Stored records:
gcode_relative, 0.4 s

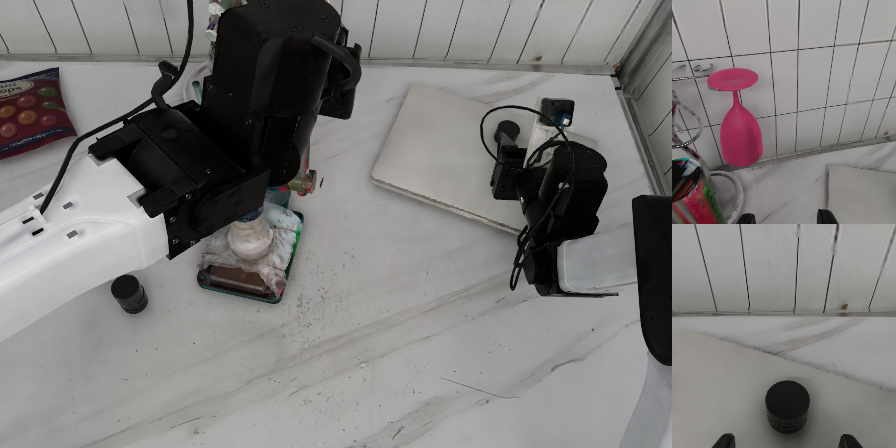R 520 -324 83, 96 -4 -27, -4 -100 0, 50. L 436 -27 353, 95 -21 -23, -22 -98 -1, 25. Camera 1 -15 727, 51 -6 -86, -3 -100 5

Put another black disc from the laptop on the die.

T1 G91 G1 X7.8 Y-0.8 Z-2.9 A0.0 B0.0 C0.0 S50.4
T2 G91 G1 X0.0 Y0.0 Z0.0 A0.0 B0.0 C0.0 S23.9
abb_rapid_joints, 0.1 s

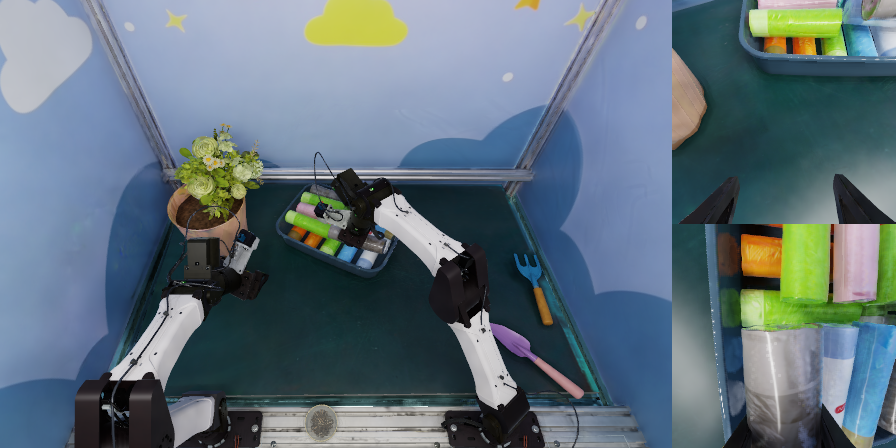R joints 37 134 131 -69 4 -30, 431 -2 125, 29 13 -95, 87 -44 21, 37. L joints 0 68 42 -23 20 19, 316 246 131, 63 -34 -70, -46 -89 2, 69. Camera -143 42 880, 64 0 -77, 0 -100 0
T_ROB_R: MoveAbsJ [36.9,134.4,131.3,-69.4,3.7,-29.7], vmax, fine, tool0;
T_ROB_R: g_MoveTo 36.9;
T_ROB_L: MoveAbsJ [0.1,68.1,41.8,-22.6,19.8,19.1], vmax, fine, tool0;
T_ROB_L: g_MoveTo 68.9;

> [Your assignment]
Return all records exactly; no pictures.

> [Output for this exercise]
gcode_relative, 0.4 s

R 520 -324 83, 96 -4 -27, -4 -100 0, 50. L 436 -27 353, 95 -21 -23, -22 -98 -1, 25. Camera 1 -15 727, 51 -6 -86, -3 -100 5

Put another black disc from the laptop on the die.

T1 G91 G1 X7.8 Y-0.8 Z-2.9 A0.0 B0.0 C0.0 S50.4
T2 G91 G1 X0.0 Y0.0 Z0.0 A0.0 B0.0 C0.0 S23.9
abb_rapid_joints, 0.1 s

R joints 37 134 131 -69 4 -30, 431 -2 125, 29 13 -95, 87 -44 21, 37. L joints 0 68 42 -23 20 19, 316 246 131, 63 -34 -70, -46 -89 2, 69. Camera -143 42 880, 64 0 -77, 0 -100 0
T_ROB_R: MoveAbsJ [36.9,134.4,131.3,-69.4,3.7,-29.7], vmax, fine, tool0;
T_ROB_R: g_MoveTo 36.9;
T_ROB_L: MoveAbsJ [0.1,68.1,41.8,-22.6,19.8,19.1], vmax, fine, tool0;
T_ROB_L: g_MoveTo 68.9;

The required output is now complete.